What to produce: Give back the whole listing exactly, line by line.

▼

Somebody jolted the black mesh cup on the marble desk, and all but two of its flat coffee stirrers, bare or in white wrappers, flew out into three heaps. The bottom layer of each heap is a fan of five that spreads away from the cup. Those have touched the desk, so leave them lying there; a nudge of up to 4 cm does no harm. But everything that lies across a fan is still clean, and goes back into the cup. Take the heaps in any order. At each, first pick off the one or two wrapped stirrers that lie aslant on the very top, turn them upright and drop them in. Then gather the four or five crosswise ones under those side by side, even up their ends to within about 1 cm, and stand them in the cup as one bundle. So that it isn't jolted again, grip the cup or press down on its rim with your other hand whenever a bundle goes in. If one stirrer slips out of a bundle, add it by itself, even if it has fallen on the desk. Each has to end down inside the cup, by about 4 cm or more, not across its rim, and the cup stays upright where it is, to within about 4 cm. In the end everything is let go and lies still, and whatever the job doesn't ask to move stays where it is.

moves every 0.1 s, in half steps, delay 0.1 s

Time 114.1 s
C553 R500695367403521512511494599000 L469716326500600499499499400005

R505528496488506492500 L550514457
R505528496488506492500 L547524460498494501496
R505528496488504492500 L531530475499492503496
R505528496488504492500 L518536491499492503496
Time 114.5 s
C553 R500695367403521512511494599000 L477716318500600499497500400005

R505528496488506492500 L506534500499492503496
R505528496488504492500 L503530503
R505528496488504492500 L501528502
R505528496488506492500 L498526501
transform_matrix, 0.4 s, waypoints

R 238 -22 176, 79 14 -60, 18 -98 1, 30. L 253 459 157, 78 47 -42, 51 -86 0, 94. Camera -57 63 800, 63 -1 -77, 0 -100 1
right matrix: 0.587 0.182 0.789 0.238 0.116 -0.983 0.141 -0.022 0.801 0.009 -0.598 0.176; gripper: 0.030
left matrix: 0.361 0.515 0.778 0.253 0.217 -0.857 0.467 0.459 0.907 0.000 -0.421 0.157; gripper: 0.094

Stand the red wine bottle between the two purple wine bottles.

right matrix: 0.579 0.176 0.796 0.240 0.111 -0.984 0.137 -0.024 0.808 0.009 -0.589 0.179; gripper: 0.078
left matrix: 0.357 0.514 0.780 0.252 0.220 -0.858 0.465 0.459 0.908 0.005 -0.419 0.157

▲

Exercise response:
Somebody jolted the black mesh cup on the marble desk, and all but two of its flat coffee stirrers, bare or in white wrappers, flew out into three heaps. The bottom layer of each heap is a fan of five that spreads away from the cup. Those have touched the desk, so leave them lying there; a nudge of up to 4 cm does no harm. But everything that lies across a fan is still clean, and goes back into the cup. Take the heaps in any order. At each, first pick off the one or two wrapped stirrers that lie aslant on the very top, turn them upright and drop them in. Then gather the four or five crosswise ones under those side by side, even up their ends to within about 1 cm, and stand them in the cup as one bundle. So that it isn't jolted again, grip the cup or press down on its rim with your other hand whenever a bundle goes in. If one stirrer slips out of a bundle, add it by itself, even if it has fallen on the desk. Each has to end down inside the cup, by about 4 cm or more, not across its rim, and the cup stays upright where it is, to within about 4 cm. In the end everything is let go and lies still, and whatever the job doesn't ask to move stays where it is.

moves every 0.1 s, in half steps, delay 0.1 s

Time 114.1 s
C553 R500695367403521512511494599000 L469716326500600499499499400005

R505528496488506492500 L550514457
R505528496488506492500 L547524460498494501496
R505528496488504492500 L531530475499492503496
R505528496488504492500 L518536491499492503496
Time 114.5 s
C553 R500695367403521512511494599000 L477716318500600499497500400005

R505528496488506492500 L506534500499492503496
R505528496488504492500 L503530503
R505528496488504492500 L501528502
R505528496488506492500 L498526501
transform_matrix, 0.4 s, waypoints

R 238 -22 176, 79 14 -60, 18 -98 1, 30. L 253 459 157, 78 47 -42, 51 -86 0, 94. Camera -57 63 800, 63 -1 -77, 0 -100 1
right matrix: 0.587 0.182 0.789 0.238 0.116 -0.983 0.141 -0.022 0.801 0.009 -0.598 0.176; gripper: 0.030
left matrix: 0.361 0.515 0.778 0.253 0.217 -0.857 0.467 0.459 0.907 0.000 -0.421 0.157; gripper: 0.094

Stand the red wine bottle between the two purple wine bottles.

right matrix: 0.579 0.176 0.796 0.240 0.111 -0.984 0.137 -0.024 0.808 0.009 -0.589 0.179; gripper: 0.078
left matrix: 0.357 0.514 0.780 0.252 0.220 -0.858 0.465 0.459 0.908 0.005 -0.419 0.157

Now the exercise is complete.